Doing field reporting for SpaceWatch.Global means a lot of camera time, plenty of interviews, and very little time to think. At one point, I found myself in a conversation with my video editor about something we both keep noticing:

Some of the smartest people in the room are surprisingly difficult to watch on stage.

Brilliant engineers. Deep technical knowledge. Real missions under their belt. And then the camera turns on, or they step on the stage, and suddenly it is twenty sentences, seventy-five acronyms, no oxygen, and a point that is MIA.

On the other side, some people look like they were born under studio lighting. No Instagram filter needed. Angelic smile, smooth voice, confidence over 9000.
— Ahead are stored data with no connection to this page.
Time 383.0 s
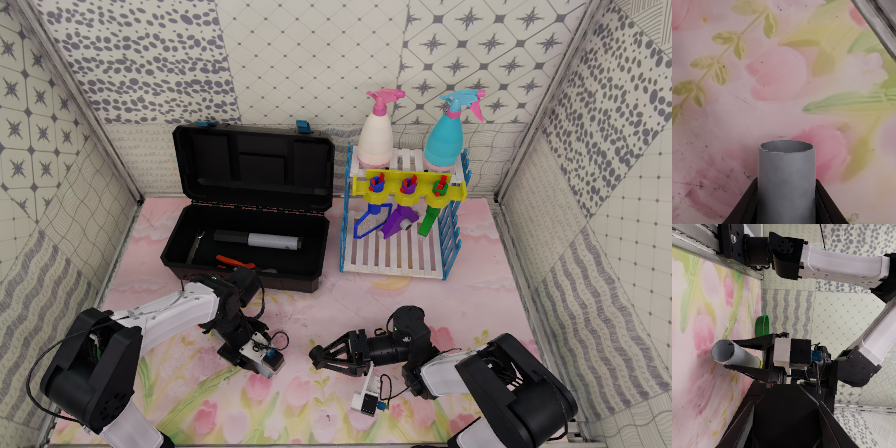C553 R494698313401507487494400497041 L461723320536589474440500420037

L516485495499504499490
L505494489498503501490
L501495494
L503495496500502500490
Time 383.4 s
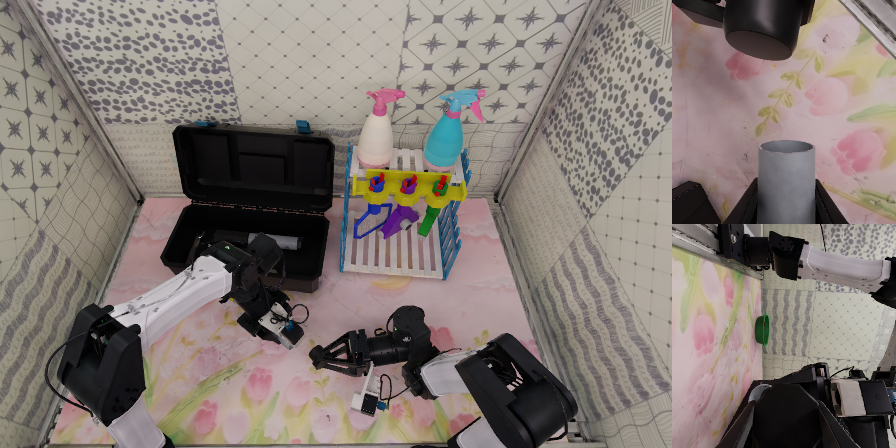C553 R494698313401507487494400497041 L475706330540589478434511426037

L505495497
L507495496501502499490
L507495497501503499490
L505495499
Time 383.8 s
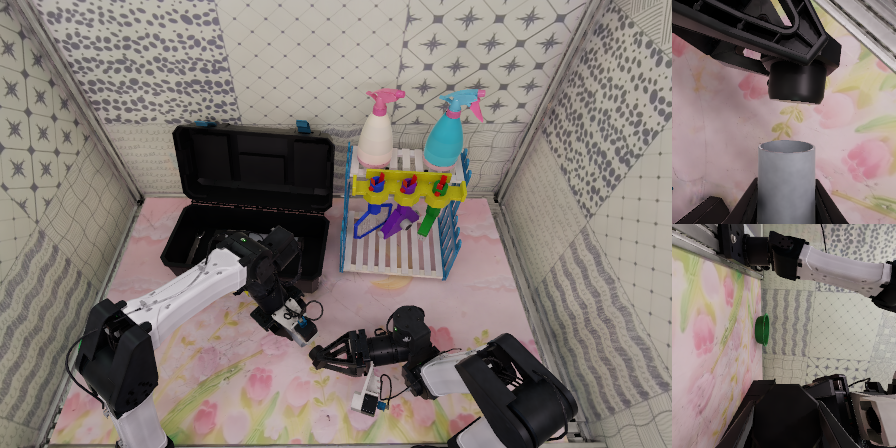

And after exactly a minute and a half, you realize… There is not much behind it: polished appearance and zero substance.

So, there we have it:
Delivery without depth.

And depth without delivery.

There is also a third category we rarely talk about: the shy ones.
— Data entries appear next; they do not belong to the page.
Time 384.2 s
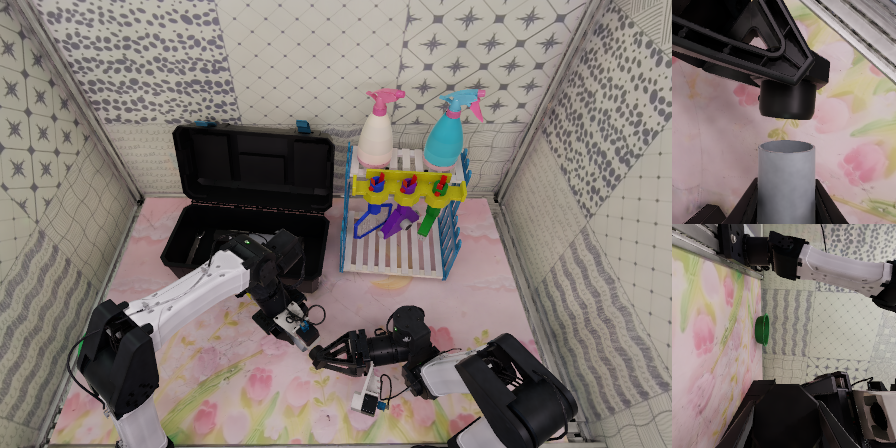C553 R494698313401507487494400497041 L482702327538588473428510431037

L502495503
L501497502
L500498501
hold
The ones who actually know their stuff but are terrified of saying something wrong. The ones who overthink every word because this is space, and mistakes feel expensive. So, they freeze. Or they talk too fast. Or they avoid the spotlight completely.

And honestly, I get it.

I also do not know everything. (Shocking, I know.) Sometimes I probably sound like I do. But half of communication is not about knowing everything. It is about knowing what you are trying to say.

You do not need all the answers. You need a clear message.

You can understand 60 percent of a topic and still explain one concept clearly. You can say, “This is what we are solving. This is why it matters.” You do not need to recite the entire datasheet to be valuable.

What we forget in the space industry is that communication is its own skill.

Engineers are trained to design and build. Founders are trained to raise money. Executives are trained to close deals. Almost nobody is trained to compress complexity into four minutes on camera without spiraling into jargon.

And yet we judge people as if they should naturally be good at it.

The camera is not a measure of intelligence. It is a stress test for clarity.

Some people need training. Some need confidence. Some need to simplify. Some need to… learn their stuff. And some of us just need to stop pretending we have to know everything before we are allowed to speak.

Most of us just need practice. If you want to get better, start small: Start on a local stage. Start in your own language. Explain your work to someone outside the industry. If they understand what you do, you are already winning. Do not wait for the big international panel to feel ready. Speak before you feel ready.

Professionalism is not perfection. It is trying, failing, improving, and getting better.

If you are doing that, you are not behind. You are building the skill.

And that is the only way this gets better.